Today, I broke down and cried. I cried in disappointment, in anguish...
There's so much emotions stored up in me, that I couldn't take it anymore, that I just sat down and cried. I tried to recollect myself but I just couldn't. The many feelings that has been kept inside of me, the feelings that no one else besides me that knows and understands... the bottled up feelings just came pouring out through the streaming tears, flowing down from my eyes, staining the bed-sheet and the clothes that I was wearing.
I just cried and cried and cried. While crying, I was praying. I was asking God to calm down my heart. I prayed for peace and for comfort... but the tears just continued rolling down my face. Like God was just asking me to just cry it all out instead of keeping all the negativity that I gradually stored inside of me.
It was the first time in a long time that I've cried so hard that my shoulders just shook uncontrollably. I cry because I'm hurt. I cry because I'm tired. I cry because I'm angry with myself. I've put up a strong front for a long time that I've exhausted myself and had to cry to relief myself.
I've always been trying to be the better person among the people around me so that I can see them be happy. I'm the kind of person that becomes happy when I see others being happy, most of the time though, not always as I'm only human.
This is me.
The person who tries to give the best to the people around her.

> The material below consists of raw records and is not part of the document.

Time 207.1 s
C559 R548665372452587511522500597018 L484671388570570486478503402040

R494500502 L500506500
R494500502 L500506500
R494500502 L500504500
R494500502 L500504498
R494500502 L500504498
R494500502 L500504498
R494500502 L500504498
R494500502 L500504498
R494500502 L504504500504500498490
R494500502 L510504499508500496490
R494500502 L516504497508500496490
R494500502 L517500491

The person who gives in to others so that they could be happier.
The person who does the unwanted job that nobody wants to do just so that everyone is happy in the end.

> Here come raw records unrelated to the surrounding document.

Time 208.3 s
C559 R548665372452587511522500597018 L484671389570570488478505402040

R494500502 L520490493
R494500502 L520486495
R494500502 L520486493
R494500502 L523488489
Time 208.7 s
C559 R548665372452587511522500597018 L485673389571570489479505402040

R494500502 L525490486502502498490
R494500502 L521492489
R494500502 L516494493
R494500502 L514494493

The person who gets into unfavourable circumstances so that the people around her can stay in their own familiarities, their own comfort zone.
Despite being the better person (not all the time because I'm imperfect), have I lose out? I find that I've thrown myself into a deep hole unknowingly, unable to get myself out at times. There were many times that I really did not want to be the better person, like the time where I was being volunteered by others to do the things they didn't want to do so that they can stay in their own skin.
I wondered if the people around me have ever spared a feeling for me or ever tried to understand me. Have they tried to understand where I'm coming from? Have my being a better person gave others an upper hand, taking advantage me? Have my giving in become a norm that they can do whatever they want?
There's many questions that I asked myself, like why am I always the disadvantaged one? Why am I always stuck in these kind of mess? Why is things so unfair? Why don't I get treated better when I've treated everyone as nice as I could?
Sometimes, being the better person sucks. I'm not asking for any acknowledgments but it would be nice to be treated a little better. It's like me being the better person has become a natural to them, sometimes even being taken for granted.
I tell myself at times, why do I even bother? Does anybody sees the good works that I do?
I was doing my quiet time a little later after my breakdown just now. Right then, this verse came across. It's not the first time such a thing has happened before. It's like the words that God has wanted to tell me or something.
And whatever you do, whether in word or deed, do it all in the name of the Lord Jesus, giving thanks to God the Father through him.
I don't do good things or be the better person just because I want others to see all the works or the sacrifices that I've done. It all comes back to the starting point. Seeing others happy makes me happy as well. Though not all the time, I would try to tell myself that it's all worth it.
To all the people who have been the better person just so that I could have better opportunities, I'm very thankful to you. Even though I could have forgotten to thank you, I would like to say a BIG Thank You to all of those who've been so considerate and nice to me. To me, your selfless sacrifices and love has been so amazing that I'm constantly inspired to be the better person.
After much crying and praying and the Bible verse that I came across during my devotion, I felt a sense of calmness and peace over me. Because to me, God was the BIGGEST and the BEST person of all time, sending His Son to die for us on the cruel cross so that we may have salvation.
Always and after remembering how Christ has sacrificed Himself for us, it makes me want to be the better person. It's not always easy, but I'm sure with God's strength, I can do all things.